Returns the specified data split from the CrossValidationSplit object.

Parameters#

repeat : int Index of the repeat to retrieve. fold : int Index of the fold to retrieve. sample : int Index of the sample to retrieve.

Returns#

numpy.ndarray The data split for the specified repeat, fold, and sample.

Raises#

ValueError If the specified repeat, fold, or sample is not known.

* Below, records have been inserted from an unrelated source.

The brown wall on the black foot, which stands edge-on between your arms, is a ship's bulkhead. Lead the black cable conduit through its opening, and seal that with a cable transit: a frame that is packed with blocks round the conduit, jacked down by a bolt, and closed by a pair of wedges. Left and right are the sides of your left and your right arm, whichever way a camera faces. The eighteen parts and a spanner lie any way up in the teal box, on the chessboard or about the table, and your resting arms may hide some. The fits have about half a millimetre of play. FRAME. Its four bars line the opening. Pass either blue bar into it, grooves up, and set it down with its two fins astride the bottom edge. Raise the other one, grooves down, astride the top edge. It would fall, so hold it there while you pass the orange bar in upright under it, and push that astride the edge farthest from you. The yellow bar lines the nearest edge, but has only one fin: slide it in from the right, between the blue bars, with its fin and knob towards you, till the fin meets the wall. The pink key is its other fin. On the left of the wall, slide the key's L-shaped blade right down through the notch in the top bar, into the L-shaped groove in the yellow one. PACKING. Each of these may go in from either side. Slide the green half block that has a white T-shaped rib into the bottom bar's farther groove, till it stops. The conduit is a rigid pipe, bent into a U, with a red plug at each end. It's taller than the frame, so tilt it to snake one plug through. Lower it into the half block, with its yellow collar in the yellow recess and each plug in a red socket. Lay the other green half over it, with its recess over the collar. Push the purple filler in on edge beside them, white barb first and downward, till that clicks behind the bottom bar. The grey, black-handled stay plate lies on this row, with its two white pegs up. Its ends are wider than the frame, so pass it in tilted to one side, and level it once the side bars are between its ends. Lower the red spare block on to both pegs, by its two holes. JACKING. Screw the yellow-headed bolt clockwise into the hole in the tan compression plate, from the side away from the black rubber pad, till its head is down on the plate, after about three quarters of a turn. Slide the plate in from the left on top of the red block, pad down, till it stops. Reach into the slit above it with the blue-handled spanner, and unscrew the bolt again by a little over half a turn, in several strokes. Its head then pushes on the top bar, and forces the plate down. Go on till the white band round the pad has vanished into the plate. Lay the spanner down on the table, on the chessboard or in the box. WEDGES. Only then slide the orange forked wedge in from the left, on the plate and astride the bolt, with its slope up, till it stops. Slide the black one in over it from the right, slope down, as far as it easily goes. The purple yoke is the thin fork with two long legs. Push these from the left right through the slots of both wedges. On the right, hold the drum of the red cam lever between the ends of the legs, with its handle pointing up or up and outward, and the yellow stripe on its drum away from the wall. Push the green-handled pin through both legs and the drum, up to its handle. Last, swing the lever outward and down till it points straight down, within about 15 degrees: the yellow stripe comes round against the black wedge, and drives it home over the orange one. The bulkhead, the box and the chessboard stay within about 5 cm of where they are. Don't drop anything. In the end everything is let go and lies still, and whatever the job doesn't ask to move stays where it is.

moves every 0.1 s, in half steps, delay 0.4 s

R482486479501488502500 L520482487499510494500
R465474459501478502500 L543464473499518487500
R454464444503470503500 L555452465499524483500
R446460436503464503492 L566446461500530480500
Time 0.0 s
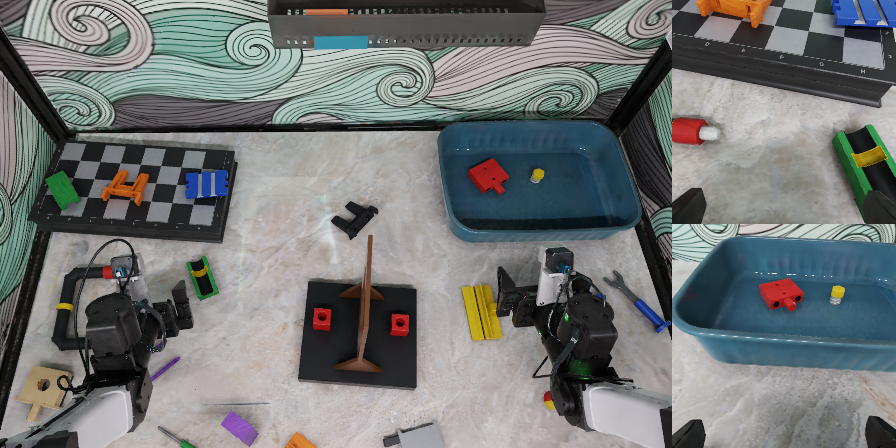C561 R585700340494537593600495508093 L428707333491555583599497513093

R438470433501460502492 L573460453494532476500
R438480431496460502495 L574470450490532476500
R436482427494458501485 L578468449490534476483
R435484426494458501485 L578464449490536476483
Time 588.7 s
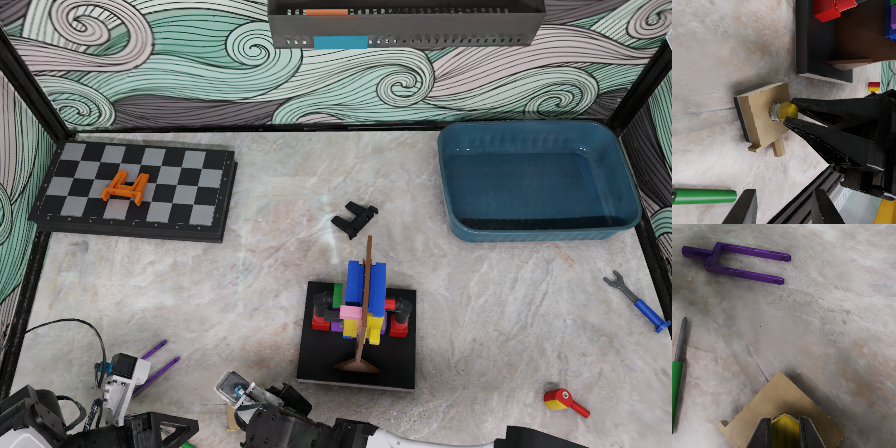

Source code in openml/tasks/split.py
def get(self, repeat: int = 0, fold: int = 0, sample: int = 0) -> tuple[np.ndarray, np.ndarray]:
    """Returns the specified data split from the CrossValidationSplit object.

    Parameters
    ----------
    repeat : int
        Index of the repeat to retrieve.
    fold : int
        Index of the fold to retrieve.
    sample : int
        Index of the sample to retrieve.

    Returns
    -------
    numpy.ndarray
        The data split for the specified repeat, fold, and sample.

    Raises
    ------
    ValueError
        If the specified repeat, fold, or sample is not known.
    """
    if repeat not in self.split:
        raise ValueError(f"Repeat {repeat!s} not known")
    if fold not in self.split[repeat]:
        raise ValueError(f"Fold {fold!s} not known")
    if sample not in self.split[repeat][fold]:
        raise ValueError(f"Sample {sample!s} not known")
    return self.split[repeat][fold][sample]

Split #

Bases: NamedTuple

A single split of a dataset.